Sometimes I read people saying that Yudkowsky-2008 didn’t say this, the post wasn’t about that, and so forth, including Yudkowsky himself. Not with evidence, not with a better reading, just a denial. Perhaps people are overestimating how accurately their brain has maintained a model of what Yudkowsky wrote 10+ years ago. If Alice read the sequences in 2008 and Bob read the sequences in 2024, then Bob has a better model of what the sequences said. Evidence and arguments screen off authority.
But more importantly to me (here come the feelings), these defensive anti-interpretations of the sequences are boring and narrow and ugh. By positing that multiple apparently literate people misread the sequences both at the time (read the old comments), and today (read the new comments), they paint a picture of young Yudkowsky as a bad writer who attracted bad readers.
As I read it, the Hidden Complexity of Wishes is a glorious parable about AI and genies that paints graphic images of failure cases and invites both thought and imagination from the reader. As Yudkowsky-2024 tells me to read it, it is just making a point about the algorithmic complexity of human values. Yeah, I deny that, Death of the Author and all.
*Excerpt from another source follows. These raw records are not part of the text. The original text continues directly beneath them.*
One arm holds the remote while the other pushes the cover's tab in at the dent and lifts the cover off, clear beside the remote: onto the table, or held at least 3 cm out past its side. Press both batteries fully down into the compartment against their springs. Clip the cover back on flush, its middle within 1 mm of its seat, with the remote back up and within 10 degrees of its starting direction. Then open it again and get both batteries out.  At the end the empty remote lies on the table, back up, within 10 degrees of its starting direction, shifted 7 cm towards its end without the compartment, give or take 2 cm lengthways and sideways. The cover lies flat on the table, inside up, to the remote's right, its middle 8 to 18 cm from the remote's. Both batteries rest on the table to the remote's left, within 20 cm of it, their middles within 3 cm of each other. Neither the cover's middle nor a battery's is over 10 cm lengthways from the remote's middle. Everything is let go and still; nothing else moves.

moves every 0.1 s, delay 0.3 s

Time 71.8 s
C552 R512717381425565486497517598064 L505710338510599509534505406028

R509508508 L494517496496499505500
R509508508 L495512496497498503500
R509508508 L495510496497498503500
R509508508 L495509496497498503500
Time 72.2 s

Likewise, as I read it, Magical Categories is about, well, categories. Categories that matter for capabilities and for alignment and for humans. It’s part of a network of rationalist thought that has ripples today in discussions about gender, adversarial examples, natural abstractions, and more. As others read it, Magical Categories is always in every instance talking about getting a shape into the AI’s preferences, never some other thing.
No thanks. Where recursive justification hits bottom is, I read LessWrong with my brain, it’s the only one I have.